- Directed by: Matthew Ornstein
- Screenplay by: Daryl Davis
- Produced by: Matthew Ornstein
- Release date: March 13, 2016;
- Running time: 96 minutes
- Country: United States
- Language: English

= Accidental Courtesy: Daryl Davis, Race & America =

Accidental Courtesy: Daryl Davis, Race & America is a 2016 American documentary film directed and produced by Matthew Ornstein.

== Content ==
The film follows Daryl Davis meeting members, and former members, of the Ku Klux Klan and the National Socialist Movement, and provides contrasting views of his activities from members of the Southern Poverty Law Center and Black Lives Matter.
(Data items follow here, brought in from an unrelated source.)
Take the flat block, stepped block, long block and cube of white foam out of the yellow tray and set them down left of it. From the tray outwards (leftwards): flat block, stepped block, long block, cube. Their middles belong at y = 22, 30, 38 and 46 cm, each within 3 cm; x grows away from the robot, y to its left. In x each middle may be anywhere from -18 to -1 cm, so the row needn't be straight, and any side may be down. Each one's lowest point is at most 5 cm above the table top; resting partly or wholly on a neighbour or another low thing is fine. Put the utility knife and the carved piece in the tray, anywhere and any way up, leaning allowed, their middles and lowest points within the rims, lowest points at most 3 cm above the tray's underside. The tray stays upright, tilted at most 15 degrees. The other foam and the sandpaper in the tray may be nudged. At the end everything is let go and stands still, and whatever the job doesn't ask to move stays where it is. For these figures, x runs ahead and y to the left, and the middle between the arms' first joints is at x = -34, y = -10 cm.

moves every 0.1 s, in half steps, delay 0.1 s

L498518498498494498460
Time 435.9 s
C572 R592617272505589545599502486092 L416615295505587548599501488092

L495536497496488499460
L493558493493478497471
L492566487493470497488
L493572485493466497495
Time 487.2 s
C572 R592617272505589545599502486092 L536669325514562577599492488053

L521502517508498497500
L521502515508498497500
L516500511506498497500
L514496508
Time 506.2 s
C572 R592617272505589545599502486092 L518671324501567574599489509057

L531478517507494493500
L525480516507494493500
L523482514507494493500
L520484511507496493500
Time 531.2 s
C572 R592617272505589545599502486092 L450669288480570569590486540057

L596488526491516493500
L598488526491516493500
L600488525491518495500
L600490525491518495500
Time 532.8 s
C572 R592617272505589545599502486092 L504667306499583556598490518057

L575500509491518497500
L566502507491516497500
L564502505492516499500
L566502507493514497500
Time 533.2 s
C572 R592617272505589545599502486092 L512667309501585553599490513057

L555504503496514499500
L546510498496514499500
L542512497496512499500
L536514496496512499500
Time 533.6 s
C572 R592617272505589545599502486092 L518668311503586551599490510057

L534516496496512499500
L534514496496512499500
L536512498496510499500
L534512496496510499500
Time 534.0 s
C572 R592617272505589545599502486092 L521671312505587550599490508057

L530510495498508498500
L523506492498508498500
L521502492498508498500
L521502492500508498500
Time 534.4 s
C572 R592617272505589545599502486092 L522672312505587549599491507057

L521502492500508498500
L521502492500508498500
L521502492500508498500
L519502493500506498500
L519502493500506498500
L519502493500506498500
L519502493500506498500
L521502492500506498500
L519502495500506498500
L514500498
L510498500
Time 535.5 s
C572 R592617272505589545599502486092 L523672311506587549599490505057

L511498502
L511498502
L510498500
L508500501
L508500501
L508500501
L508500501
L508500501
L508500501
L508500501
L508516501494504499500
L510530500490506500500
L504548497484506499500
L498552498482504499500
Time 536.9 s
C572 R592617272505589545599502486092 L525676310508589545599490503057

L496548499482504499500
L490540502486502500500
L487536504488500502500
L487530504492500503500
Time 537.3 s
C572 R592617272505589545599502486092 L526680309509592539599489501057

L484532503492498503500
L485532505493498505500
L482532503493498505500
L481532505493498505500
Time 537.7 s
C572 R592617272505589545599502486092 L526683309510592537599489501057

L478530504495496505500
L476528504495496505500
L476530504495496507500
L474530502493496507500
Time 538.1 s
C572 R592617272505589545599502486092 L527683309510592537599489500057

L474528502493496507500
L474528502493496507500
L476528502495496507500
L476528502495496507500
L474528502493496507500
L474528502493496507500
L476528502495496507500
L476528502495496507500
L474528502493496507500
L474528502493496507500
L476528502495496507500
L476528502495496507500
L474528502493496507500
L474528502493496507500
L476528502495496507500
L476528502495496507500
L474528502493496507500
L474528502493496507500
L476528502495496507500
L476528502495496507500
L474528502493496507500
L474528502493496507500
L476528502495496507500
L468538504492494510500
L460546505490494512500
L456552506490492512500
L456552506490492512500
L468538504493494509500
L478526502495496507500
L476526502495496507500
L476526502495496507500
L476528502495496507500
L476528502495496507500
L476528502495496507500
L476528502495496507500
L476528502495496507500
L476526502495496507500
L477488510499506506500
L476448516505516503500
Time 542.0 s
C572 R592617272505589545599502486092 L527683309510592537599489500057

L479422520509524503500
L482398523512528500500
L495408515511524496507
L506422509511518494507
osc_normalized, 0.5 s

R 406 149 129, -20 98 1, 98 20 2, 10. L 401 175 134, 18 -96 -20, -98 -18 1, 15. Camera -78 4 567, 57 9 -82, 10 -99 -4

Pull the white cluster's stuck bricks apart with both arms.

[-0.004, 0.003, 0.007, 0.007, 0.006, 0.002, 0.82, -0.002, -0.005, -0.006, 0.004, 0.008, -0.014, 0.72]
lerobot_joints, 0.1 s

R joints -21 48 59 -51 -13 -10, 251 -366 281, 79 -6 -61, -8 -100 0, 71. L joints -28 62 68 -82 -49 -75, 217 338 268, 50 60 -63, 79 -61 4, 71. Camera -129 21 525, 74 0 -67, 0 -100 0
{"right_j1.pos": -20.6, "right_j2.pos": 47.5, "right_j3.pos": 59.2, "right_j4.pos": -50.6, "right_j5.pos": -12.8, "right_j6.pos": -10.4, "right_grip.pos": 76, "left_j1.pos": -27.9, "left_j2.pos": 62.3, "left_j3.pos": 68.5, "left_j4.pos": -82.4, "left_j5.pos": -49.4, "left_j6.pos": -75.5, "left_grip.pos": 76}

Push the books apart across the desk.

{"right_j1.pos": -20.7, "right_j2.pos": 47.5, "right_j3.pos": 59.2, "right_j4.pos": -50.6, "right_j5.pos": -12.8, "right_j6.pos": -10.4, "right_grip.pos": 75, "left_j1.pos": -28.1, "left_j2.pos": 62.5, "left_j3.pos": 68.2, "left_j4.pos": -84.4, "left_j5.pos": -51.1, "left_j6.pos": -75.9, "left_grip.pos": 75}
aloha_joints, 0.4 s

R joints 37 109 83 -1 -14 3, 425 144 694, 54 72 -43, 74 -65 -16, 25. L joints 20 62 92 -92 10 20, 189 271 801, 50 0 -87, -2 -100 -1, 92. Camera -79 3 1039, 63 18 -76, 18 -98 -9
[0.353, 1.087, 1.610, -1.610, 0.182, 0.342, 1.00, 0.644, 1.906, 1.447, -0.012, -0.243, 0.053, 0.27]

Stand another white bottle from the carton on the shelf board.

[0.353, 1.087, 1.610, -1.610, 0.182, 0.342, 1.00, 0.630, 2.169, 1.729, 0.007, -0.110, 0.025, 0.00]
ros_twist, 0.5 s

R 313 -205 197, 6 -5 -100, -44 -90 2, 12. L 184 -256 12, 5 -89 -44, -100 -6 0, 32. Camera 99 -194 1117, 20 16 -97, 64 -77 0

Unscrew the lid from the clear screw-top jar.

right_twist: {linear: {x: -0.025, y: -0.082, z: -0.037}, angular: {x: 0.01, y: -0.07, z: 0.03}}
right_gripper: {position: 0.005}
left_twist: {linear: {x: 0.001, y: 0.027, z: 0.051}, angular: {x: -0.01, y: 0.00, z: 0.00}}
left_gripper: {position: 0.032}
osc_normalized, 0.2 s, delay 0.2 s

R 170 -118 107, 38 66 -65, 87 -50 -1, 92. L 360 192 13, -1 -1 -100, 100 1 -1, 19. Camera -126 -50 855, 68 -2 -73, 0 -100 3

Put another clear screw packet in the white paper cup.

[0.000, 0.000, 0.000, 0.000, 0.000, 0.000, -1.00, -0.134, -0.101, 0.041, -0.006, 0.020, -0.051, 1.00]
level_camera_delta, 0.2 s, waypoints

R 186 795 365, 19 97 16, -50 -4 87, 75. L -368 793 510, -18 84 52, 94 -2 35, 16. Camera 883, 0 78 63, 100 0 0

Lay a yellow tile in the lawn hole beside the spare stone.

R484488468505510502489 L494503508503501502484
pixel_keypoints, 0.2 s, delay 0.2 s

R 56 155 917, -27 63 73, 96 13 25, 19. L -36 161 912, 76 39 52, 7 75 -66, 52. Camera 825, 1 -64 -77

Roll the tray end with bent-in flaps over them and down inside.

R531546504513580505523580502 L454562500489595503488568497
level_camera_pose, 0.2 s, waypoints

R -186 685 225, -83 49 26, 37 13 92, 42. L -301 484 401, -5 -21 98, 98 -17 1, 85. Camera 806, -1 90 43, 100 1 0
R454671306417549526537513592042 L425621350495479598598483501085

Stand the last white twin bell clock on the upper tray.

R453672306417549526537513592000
Davis recounts befriending many klansmen and how some have left the klan. Several, upon leaving the hate group, give him their robe. Davis estimates having collected over 25 robes.

== Distribution ==
The film debuted on the PBS TV series Independent Lens. The film was shown on PBS on February 13, 2017, and rerun thereafter.

== Aftermath ==
Frank Ancona, the Klansman depicted at the opening and close of the documentary film Accidental Courtesy, was found shot dead in Missouri on February 11, 2017, two days before the airing of the film. Ancona's wife and step-son were both charged with the murder.